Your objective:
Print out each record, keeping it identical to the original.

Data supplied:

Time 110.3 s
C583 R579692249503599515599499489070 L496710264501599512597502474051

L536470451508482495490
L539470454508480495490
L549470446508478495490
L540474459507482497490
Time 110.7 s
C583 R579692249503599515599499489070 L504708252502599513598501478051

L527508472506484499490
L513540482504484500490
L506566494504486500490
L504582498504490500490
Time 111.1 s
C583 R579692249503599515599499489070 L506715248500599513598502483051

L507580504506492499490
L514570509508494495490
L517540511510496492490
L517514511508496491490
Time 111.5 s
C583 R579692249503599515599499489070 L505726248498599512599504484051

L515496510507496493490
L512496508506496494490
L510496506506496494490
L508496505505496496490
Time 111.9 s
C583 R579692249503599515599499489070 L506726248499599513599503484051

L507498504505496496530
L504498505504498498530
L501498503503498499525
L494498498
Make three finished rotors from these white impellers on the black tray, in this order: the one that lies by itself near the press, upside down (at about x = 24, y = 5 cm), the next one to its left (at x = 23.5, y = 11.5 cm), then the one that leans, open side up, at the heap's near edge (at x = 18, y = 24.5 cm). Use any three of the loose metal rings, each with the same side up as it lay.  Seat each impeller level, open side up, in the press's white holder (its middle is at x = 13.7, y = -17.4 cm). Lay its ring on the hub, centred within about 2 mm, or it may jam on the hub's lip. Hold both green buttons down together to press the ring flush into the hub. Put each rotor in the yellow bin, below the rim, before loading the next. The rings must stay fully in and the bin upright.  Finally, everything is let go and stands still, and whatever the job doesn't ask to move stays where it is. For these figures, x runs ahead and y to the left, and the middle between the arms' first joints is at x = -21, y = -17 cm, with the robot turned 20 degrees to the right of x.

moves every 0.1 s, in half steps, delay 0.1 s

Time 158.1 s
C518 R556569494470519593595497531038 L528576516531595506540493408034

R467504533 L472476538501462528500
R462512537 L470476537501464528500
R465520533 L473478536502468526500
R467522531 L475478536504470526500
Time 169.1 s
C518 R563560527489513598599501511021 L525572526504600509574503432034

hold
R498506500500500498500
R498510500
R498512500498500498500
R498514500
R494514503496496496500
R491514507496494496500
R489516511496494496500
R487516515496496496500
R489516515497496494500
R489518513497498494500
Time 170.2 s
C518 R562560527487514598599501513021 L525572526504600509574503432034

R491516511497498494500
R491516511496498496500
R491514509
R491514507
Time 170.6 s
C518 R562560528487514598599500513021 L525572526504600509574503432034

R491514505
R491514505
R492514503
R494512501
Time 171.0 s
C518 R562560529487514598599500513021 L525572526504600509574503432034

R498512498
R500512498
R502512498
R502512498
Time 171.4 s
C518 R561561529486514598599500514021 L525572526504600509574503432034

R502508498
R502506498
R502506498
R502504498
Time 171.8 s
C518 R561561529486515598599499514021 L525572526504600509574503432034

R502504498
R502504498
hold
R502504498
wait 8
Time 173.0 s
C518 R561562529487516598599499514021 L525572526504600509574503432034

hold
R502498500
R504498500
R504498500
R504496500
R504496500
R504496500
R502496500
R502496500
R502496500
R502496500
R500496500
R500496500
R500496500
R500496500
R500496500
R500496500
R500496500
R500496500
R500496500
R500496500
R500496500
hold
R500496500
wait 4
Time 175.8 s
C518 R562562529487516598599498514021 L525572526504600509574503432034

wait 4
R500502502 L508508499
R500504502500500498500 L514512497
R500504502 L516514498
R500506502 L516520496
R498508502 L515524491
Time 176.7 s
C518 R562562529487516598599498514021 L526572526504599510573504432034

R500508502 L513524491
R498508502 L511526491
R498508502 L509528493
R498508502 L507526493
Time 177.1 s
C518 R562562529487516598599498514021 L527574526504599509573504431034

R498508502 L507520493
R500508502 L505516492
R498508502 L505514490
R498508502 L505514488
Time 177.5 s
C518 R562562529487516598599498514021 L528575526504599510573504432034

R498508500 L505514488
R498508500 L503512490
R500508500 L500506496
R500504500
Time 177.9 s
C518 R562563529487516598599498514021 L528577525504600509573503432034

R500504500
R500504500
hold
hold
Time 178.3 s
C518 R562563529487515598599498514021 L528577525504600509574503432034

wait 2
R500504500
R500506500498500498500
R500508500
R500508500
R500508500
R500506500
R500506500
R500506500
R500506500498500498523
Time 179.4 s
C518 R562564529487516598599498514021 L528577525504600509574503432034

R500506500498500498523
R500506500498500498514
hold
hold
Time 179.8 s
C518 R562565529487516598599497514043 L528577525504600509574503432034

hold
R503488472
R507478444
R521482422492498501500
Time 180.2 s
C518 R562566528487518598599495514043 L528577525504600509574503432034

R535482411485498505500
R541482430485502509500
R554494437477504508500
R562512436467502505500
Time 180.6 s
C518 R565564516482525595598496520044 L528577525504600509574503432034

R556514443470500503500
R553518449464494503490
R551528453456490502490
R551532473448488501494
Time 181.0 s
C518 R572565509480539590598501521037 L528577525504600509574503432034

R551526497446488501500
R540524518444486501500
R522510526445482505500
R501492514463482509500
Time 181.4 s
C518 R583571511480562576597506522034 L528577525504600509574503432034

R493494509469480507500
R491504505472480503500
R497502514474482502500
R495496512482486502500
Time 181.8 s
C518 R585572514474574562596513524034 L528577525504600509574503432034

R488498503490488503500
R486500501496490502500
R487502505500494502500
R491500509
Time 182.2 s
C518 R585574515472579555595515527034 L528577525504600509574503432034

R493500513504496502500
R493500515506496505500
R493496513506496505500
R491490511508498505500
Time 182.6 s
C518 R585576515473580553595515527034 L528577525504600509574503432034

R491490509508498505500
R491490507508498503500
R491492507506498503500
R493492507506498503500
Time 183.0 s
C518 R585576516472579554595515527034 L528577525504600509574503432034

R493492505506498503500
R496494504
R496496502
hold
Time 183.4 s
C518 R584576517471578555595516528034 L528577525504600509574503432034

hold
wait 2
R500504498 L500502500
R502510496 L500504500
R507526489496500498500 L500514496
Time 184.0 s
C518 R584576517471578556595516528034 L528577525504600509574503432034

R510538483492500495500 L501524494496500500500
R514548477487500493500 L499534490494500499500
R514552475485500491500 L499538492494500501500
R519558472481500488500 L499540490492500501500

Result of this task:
Time 110.3 s
C583 R579692249503599515599499489070 L496710264501599512597502474051

L536470451508482495490
L539470454508480495490
L549470446508478495490
L540474459507482497490
Time 110.7 s
C583 R579692249503599515599499489070 L504708252502599513598501478051

L527508472506484499490
L513540482504484500490
L506566494504486500490
L504582498504490500490
Time 111.1 s
C583 R579692249503599515599499489070 L506715248500599513598502483051

L507580504506492499490
L514570509508494495490
L517540511510496492490
L517514511508496491490
Time 111.5 s
C583 R579692249503599515599499489070 L505726248498599512599504484051

L515496510507496493490
L512496508506496494490
L510496506506496494490
L508496505505496496490
Time 111.9 s
C583 R579692249503599515599499489070 L506726248499599513599503484051

L507498504505496496530
L504498505504498498530
L501498503503498499525
L494498498
Make three finished rotors from these white impellers on the black tray, in this order: the one that lies by itself near the press, upside down (at about x = 24, y = 5 cm), the next one to its left (at x = 23.5, y = 11.5 cm), then the one that leans, open side up, at the heap's near edge (at x = 18, y = 24.5 cm). Use any three of the loose metal rings, each with the same side up as it lay.  Seat each impeller level, open side up, in the press's white holder (its middle is at x = 13.7, y = -17.4 cm). Lay its ring on the hub, centred within about 2 mm, or it may jam on the hub's lip. Hold both green buttons down together to press the ring flush into the hub. Put each rotor in the yellow bin, below the rim, before loading the next. The rings must stay fully in and the bin upright.  Finally, everything is let go and stands still, and whatever the job doesn't ask to move stays where it is. For these figures, x runs ahead and y to the left, and the middle between the arms' first joints is at x = -21, y = -17 cm, with the robot turned 20 degrees to the right of x.

moves every 0.1 s, in half steps, delay 0.1 s

Time 158.1 s
C518 R556569494470519593595497531038 L528576516531595506540493408034

R467504533 L472476538501462528500
R462512537 L470476537501464528500
R465520533 L473478536502468526500
R467522531 L475478536504470526500
Time 169.1 s
C518 R563560527489513598599501511021 L525572526504600509574503432034

hold
R498506500500500498500
R498510500
R498512500498500498500
R498514500
R494514503496496496500
R491514507496494496500
R489516511496494496500
R487516515496496496500
R489516515497496494500
R489518513497498494500
Time 170.2 s
C518 R562560527487514598599501513021 L525572526504600509574503432034

R491516511497498494500
R491516511496498496500
R491514509
R491514507
Time 170.6 s
C518 R562560528487514598599500513021 L525572526504600509574503432034

R491514505
R491514505
R492514503
R494512501
Time 171.0 s
C518 R562560529487514598599500513021 L525572526504600509574503432034

R498512498
R500512498
R502512498
R502512498
Time 171.4 s
C518 R561561529486514598599500514021 L525572526504600509574503432034

R502508498
R502506498
R502506498
R502504498
Time 171.8 s
C518 R561561529486515598599499514021 L525572526504600509574503432034

R502504498
R502504498
hold
R502504498
wait 8
Time 173.0 s
C518 R561562529487516598599499514021 L525572526504600509574503432034

hold
R502498500
R504498500
R504498500
R504496500
R504496500
R504496500
R502496500
R502496500
R502496500
R502496500
R500496500
R500496500
R500496500
R500496500
R500496500
R500496500
R500496500
R500496500
R500496500
R500496500
R500496500
hold
R500496500
wait 4
Time 175.8 s
C518 R562562529487516598599498514021 L525572526504600509574503432034

wait 4
R500502502 L508508499
R500504502500500498500 L514512497
R500504502 L516514498
R500506502 L516520496
R498508502 L515524491
Time 176.7 s
C518 R562562529487516598599498514021 L526572526504599510573504432034

R500508502 L513524491
R498508502 L511526491
R498508502 L509528493
R498508502 L507526493
Time 177.1 s
C518 R562562529487516598599498514021 L527574526504599509573504431034

R498508502 L507520493
R500508502 L505516492
R498508502 L505514490
R498508502 L505514488
Time 177.5 s
C518 R562562529487516598599498514021 L528575526504599510573504432034

R498508500 L505514488
R498508500 L503512490
R500508500 L500506496
R500504500
Time 177.9 s
C518 R562563529487516598599498514021 L528577525504600509573503432034

R500504500
R500504500
hold
hold
Time 178.3 s
C518 R562563529487515598599498514021 L528577525504600509574503432034

wait 2
R500504500
R500506500498500498500
R500508500
R500508500
R500508500
R500506500
R500506500
R500506500
R500506500498500498523
Time 179.4 s
C518 R562564529487516598599498514021 L528577525504600509574503432034

R500506500498500498523
R500506500498500498514
hold
hold
Time 179.8 s
C518 R562565529487516598599497514043 L528577525504600509574503432034

hold
R503488472
R507478444
R521482422492498501500
Time 180.2 s
C518 R562566528487518598599495514043 L528577525504600509574503432034

R535482411485498505500
R541482430485502509500
R554494437477504508500
R562512436467502505500
Time 180.6 s
C518 R565564516482525595598496520044 L528577525504600509574503432034

R556514443470500503500
R553518449464494503490
R551528453456490502490
R551532473448488501494
Time 181.0 s
C518 R572565509480539590598501521037 L528577525504600509574503432034

R551526497446488501500
R540524518444486501500
R522510526445482505500
R501492514463482509500
Time 181.4 s
C518 R583571511480562576597506522034 L528577525504600509574503432034

R493494509469480507500
R491504505472480503500
R497502514474482502500
R495496512482486502500
Time 181.8 s
C518 R585572514474574562596513524034 L528577525504600509574503432034

R488498503490488503500
R486500501496490502500
R487502505500494502500
R491500509
Time 182.2 s
C518 R585574515472579555595515527034 L528577525504600509574503432034

R493500513504496502500
R493500515506496505500
R493496513506496505500
R491490511508498505500
Time 182.6 s
C518 R585576515473580553595515527034 L528577525504600509574503432034

R491490509508498505500
R491490507508498503500
R491492507506498503500
R493492507506498503500
Time 183.0 s
C518 R585576516472579554595515527034 L528577525504600509574503432034

R493492505506498503500
R496494504
R496496502
hold
Time 183.4 s
C518 R584576517471578555595516528034 L528577525504600509574503432034

hold
wait 2
R500504498 L500502500
R502510496 L500504500
R507526489496500498500 L500514496
Time 184.0 s
C518 R584576517471578556595516528034 L528577525504600509574503432034

R510538483492500495500 L501524494496500500500
R514548477487500493500 L499534490494500499500
R514552475485500491500 L499538492494500501500
R519558472481500488500 L499540490492500501500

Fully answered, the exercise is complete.